The health, aesthetic and money saving benefits of growing your own vegetables

PUBLISHED: 16:41 13 August 2014

Peppers - colourful and packed with goodness thanks to their caratenoid content

Peppers - colourful and packed with goodness thanks to their caratenoid content


Colourful vegetables not only add edible glamour to your garden but, when harvested, also provide a wealth of health-giving benefits too

Carotenoids give this Dorset Naga its wonderful red hueCarotenoids give this Dorset Naga its wonderful red hue

Though I usually choose fruit and vegetable varieties for their yield and flavour, colour is gradually becoming a more important consideration. This shift in attitude is due in part to aesthetics as I start to appreciate the role that colour plays in the enjoyment of food. It is also partly due to the seed catalogues, which are offering an ever-increasing range of eccentrically-coloured vegetables and fruits. This carnival of colours is due to presence of pigments manufactured by the plants, and if it weren’t for these naturally-occurring chemicals, gardening would be dull and lifeless.

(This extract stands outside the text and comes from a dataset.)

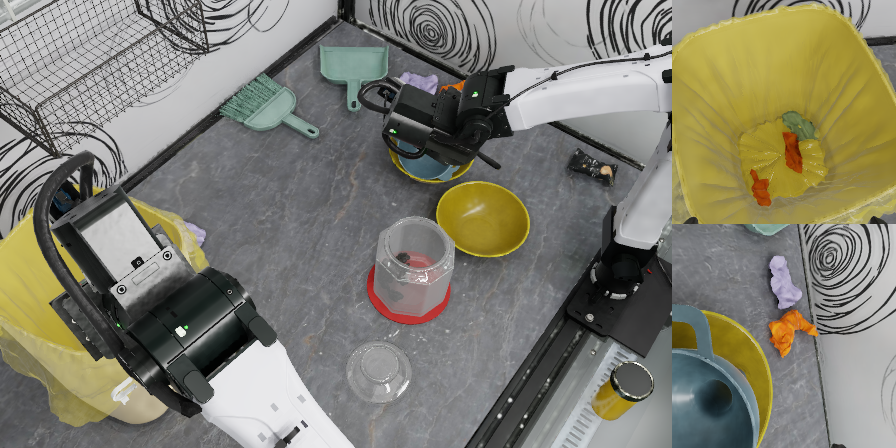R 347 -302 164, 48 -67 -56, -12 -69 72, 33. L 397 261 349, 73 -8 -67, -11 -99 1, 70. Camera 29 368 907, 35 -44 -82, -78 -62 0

Chlorophylls are present in almost all plants, imparting a green colour to leaves, stems and unripe fruit. These pigments are nature’s solar-powered batteries, capturing the energy from sunlight and helping to convert it into a form that the plants can use for growth and reproduction.

Nitrogen plays a key part of the make-up of chlorophyll, which explains why plants grown on soil low in this nutrient are not only stunted but don’t develop a lively green colour. The addition of a high nitrogen fertiliser will correct the problem, and plants will quickly go green and start growing with renewed vigour.


The extrovert carotenoids are a large and varied family responsible for most of the yellows and oranges as well as some of the reds found in fruit and vegetables. They give the warm yellow glow to sweet corn, a distinctive red to ripe tomatoes, and a vibrant yellow, orange and red to peppers.

Perhaps the best-known carotenoids are those found in carrots. Not only are they responsible for the characteristic yellow and orange colour of the roots, but they are the raw materials that our bodies use to manufacture Vitamin A.

To grow the healthiest carrots delay the first harvests to give the roots time to develop. Your patience will pay dividends because carotene production lags behind root growth, and roots harvested too small will be pale and lacking in pigmentation. By waiting you will give carotene a chance to accumulate and allow the crop to reach its full, health-giving potential.

Lycopene is another carotenoid that has life-enhancing qualities – it is an antioxidant that has received good press for the role it may play in reducing prostate cancer. The red colour of tomatoes is due to lycopene, which increases as the fruit ripen.

As with carotenes in carrots, gardeners can exercise some control over the manufacture of lycopene in their own-grown tomatoes. For example, temperatures above 30ºC significantly reduce lycopene production. So venting tunnels and greenhouses during hot weather will help bring heat down to reasonable levels.


The dynamic anthocyanins account for most of the reds, purples and blues. Without them, red currants and blueberries would be misnamed, and blackcurrants – really a dark purple – wouldn’t exist.

Anthocyanins are water soluble, and in the kitchen, they don’t always live up to the promise they showed in the garden. This becomes clear when purple French beans and purple spouting broccoli are cooked in boiling water. Ironically, the process transforms the vegetables to a rather ordinary green and the water to purple.

Cooking red cabbage can also be irksome, mostly because the colour is so fickle. Boiled in ordinary tap water, the cabbage turns out bluish or purple. The situation is easily remedied by adding a dash of something acidic such as vinegar – the colour then becomes the bright red commonly associated with pickled cabbage.


Yet another group of pigments, namely the betalains, are responsible for the flamboyant colours of beetroot. They come in two versions, one producing the typical deep reds of most varieties, and the other responsible for the less common yellow of varieties such as Burpee’s Golden.

After they are ingested, red betalains are broken down and loose their colour, this varies from person to person. If after eating red beetroot the penny you spend is red, then a high proportion of the pigment has passed through your body intact. Don’t be alarmed. This condition, known as beeturia, is quite harmless.

Pigments are essential for our enjoyment of food. Some are necessary for plant growth, and their health-giving properties are responsible for our well-being. Their presence is often taken for granted, but without them the gardens and kitchen would be a much less colourful place.